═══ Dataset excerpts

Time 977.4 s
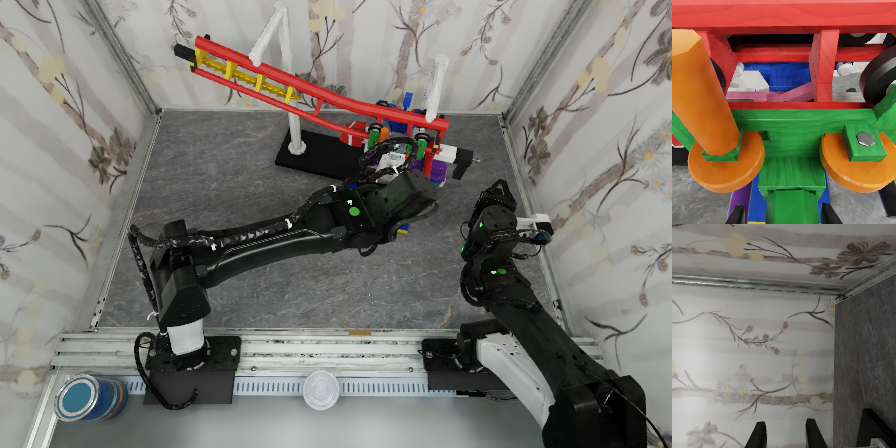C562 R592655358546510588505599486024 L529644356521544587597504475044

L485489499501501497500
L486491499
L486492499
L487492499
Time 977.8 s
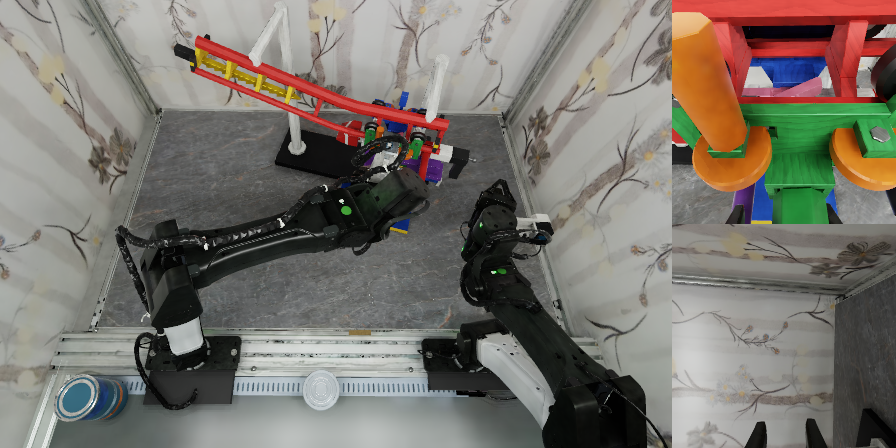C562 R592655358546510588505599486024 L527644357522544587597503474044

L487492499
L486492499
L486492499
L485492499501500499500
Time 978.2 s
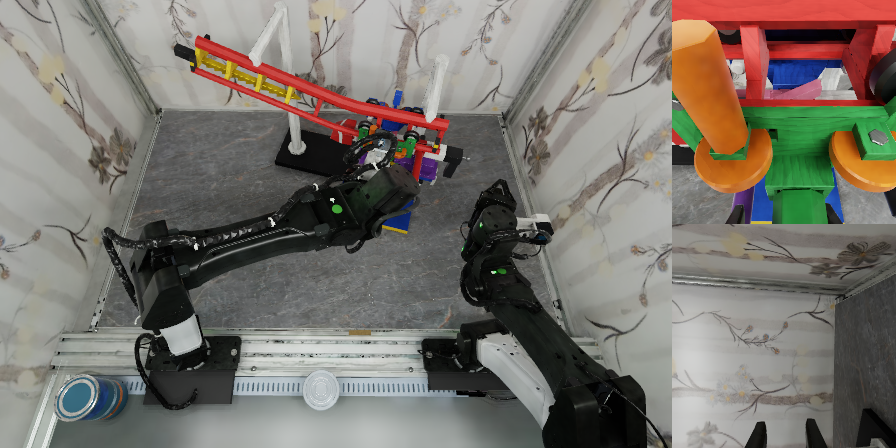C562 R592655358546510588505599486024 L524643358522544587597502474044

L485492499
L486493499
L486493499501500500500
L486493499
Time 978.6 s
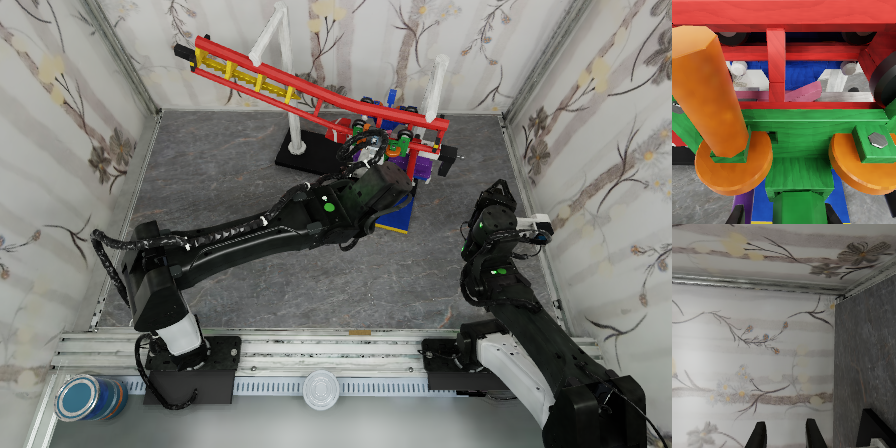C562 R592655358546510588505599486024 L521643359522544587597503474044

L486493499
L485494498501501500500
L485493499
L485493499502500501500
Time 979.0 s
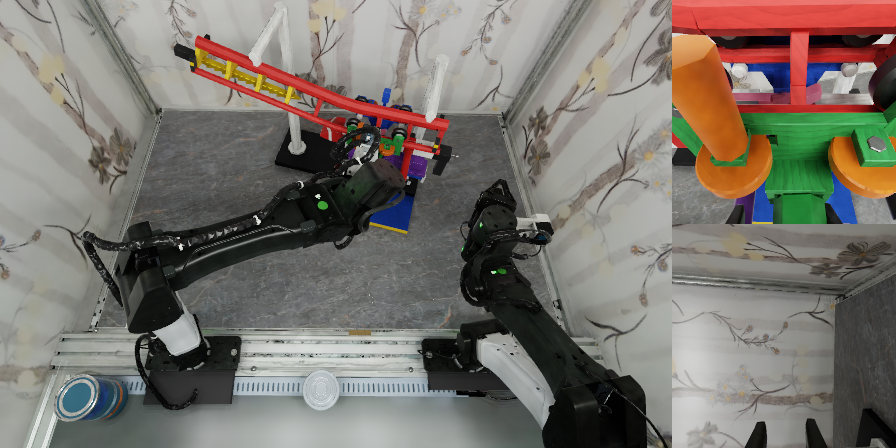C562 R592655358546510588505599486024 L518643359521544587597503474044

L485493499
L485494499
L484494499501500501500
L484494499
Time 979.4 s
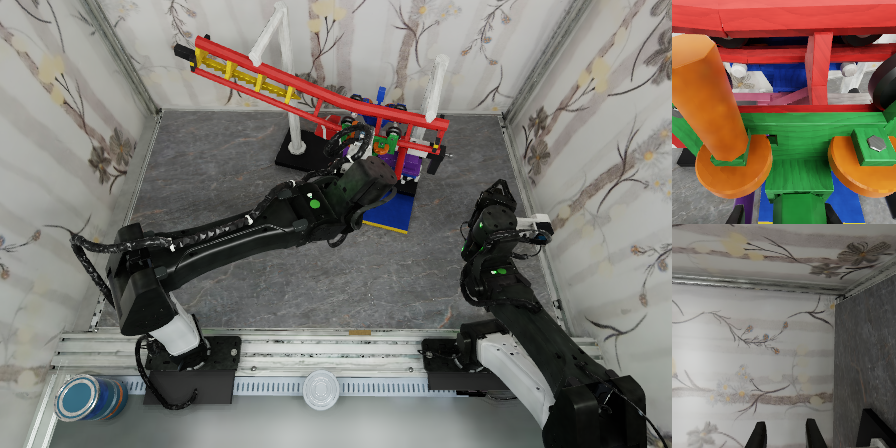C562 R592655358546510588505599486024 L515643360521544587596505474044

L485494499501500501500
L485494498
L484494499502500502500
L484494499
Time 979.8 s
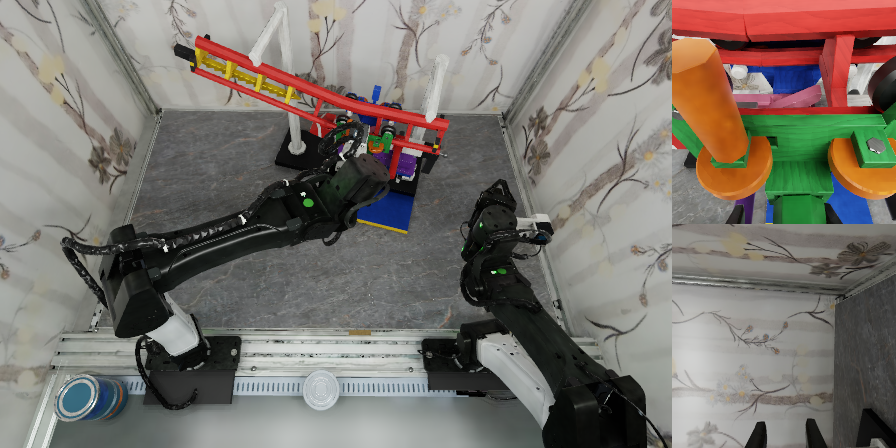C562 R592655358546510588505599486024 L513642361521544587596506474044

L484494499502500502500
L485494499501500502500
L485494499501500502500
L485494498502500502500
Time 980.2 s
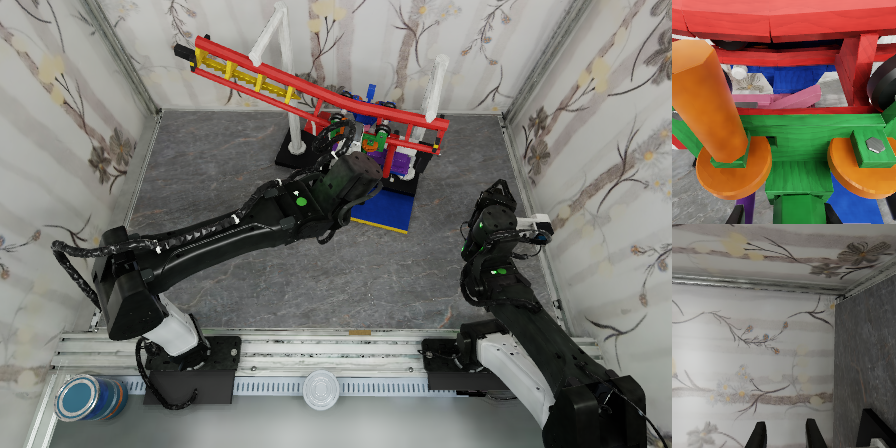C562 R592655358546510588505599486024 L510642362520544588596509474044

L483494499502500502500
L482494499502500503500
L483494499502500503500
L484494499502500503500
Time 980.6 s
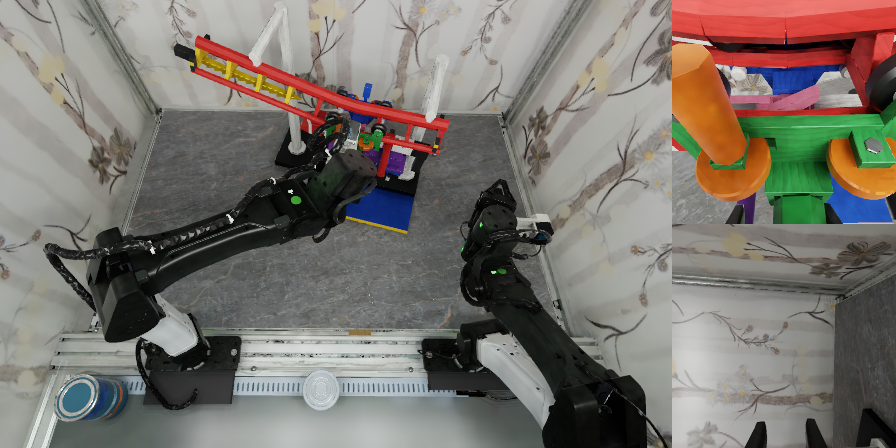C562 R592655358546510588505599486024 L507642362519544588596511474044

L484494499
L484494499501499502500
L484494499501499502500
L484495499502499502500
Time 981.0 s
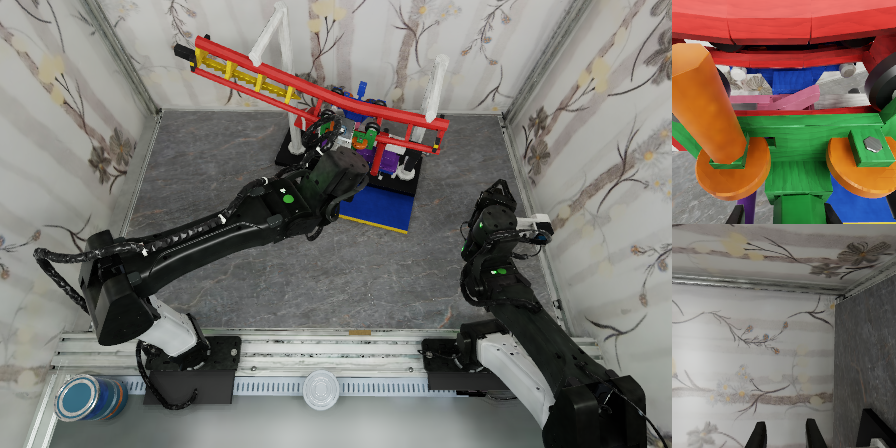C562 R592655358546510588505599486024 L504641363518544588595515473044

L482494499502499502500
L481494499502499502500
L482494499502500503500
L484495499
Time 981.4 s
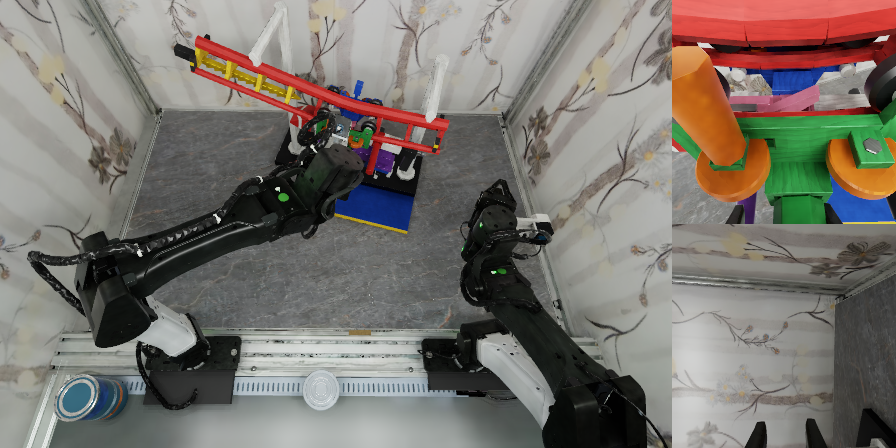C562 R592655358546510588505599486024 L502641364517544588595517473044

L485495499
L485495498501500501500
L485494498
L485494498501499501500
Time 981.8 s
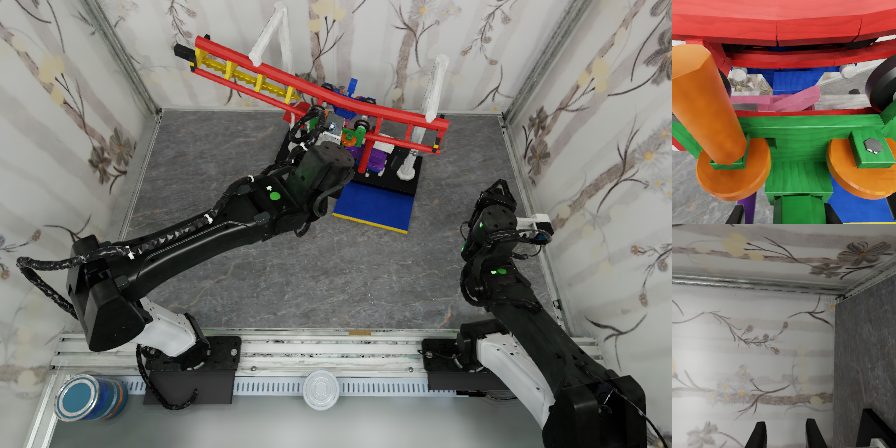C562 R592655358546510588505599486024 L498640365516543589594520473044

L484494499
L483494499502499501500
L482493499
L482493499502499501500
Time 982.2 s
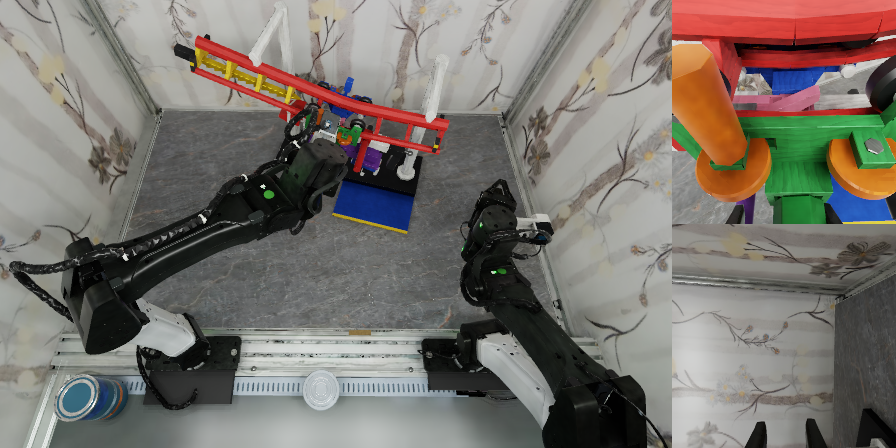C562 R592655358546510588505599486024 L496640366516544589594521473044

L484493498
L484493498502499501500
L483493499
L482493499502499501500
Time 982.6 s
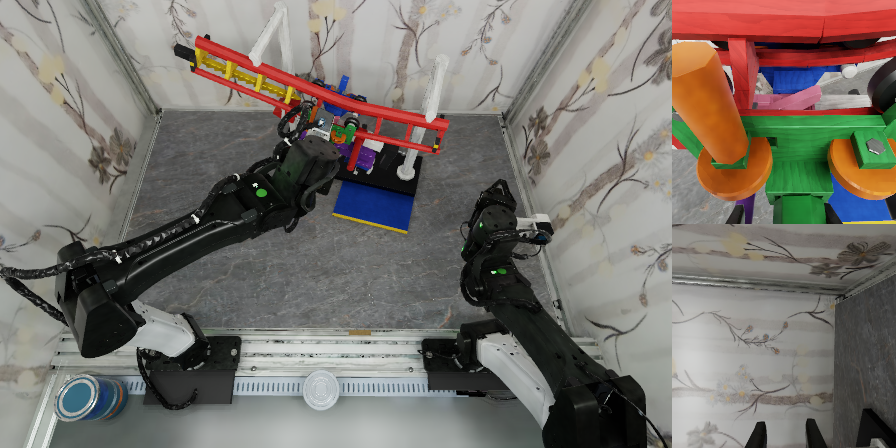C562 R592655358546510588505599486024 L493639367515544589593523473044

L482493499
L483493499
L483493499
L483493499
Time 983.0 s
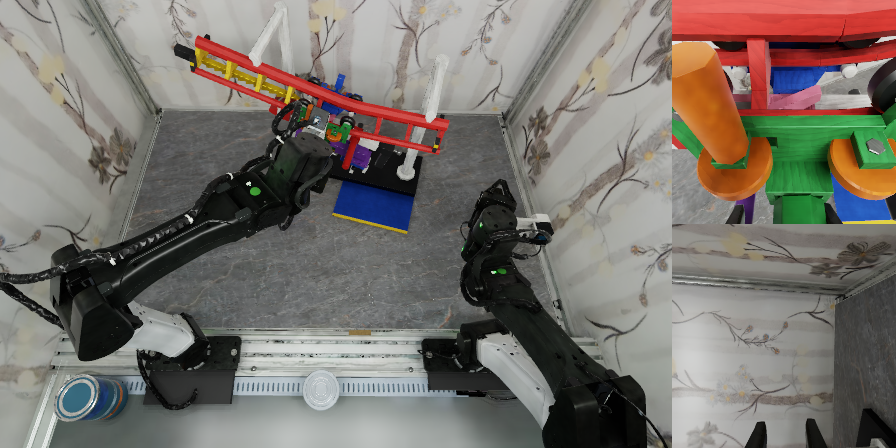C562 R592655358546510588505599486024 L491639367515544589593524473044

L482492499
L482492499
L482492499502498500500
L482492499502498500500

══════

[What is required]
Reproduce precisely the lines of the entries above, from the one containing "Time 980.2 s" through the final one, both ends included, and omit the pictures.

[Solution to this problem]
Time 980.2 s
C562 R592655358546510588505599486024 L510642362520544588596509474044

L483494499502500502500
L482494499502500503500
L483494499502500503500
L484494499502500503500
Time 980.6 s
C562 R592655358546510588505599486024 L507642362519544588596511474044

L484494499
L484494499501499502500
L484494499501499502500
L484495499502499502500
Time 981.0 s
C562 R592655358546510588505599486024 L504641363518544588595515473044

L482494499502499502500
L481494499502499502500
L482494499502500503500
L484495499
Time 981.4 s
C562 R592655358546510588505599486024 L502641364517544588595517473044

L485495499
L485495498501500501500
L485494498
L485494498501499501500
Time 981.8 s
C562 R592655358546510588505599486024 L498640365516543589594520473044

L484494499
L483494499502499501500
L482493499
L482493499502499501500
Time 982.2 s
C562 R592655358546510588505599486024 L496640366516544589594521473044

L484493498
L484493498502499501500
L483493499
L482493499502499501500
Time 982.6 s
C562 R592655358546510588505599486024 L493639367515544589593523473044

L482493499
L483493499
L483493499
L483493499
Time 983.0 s
C562 R592655358546510588505599486024 L491639367515544589593524473044

L482492499
L482492499
L482492499502498500500
L482492499502498500500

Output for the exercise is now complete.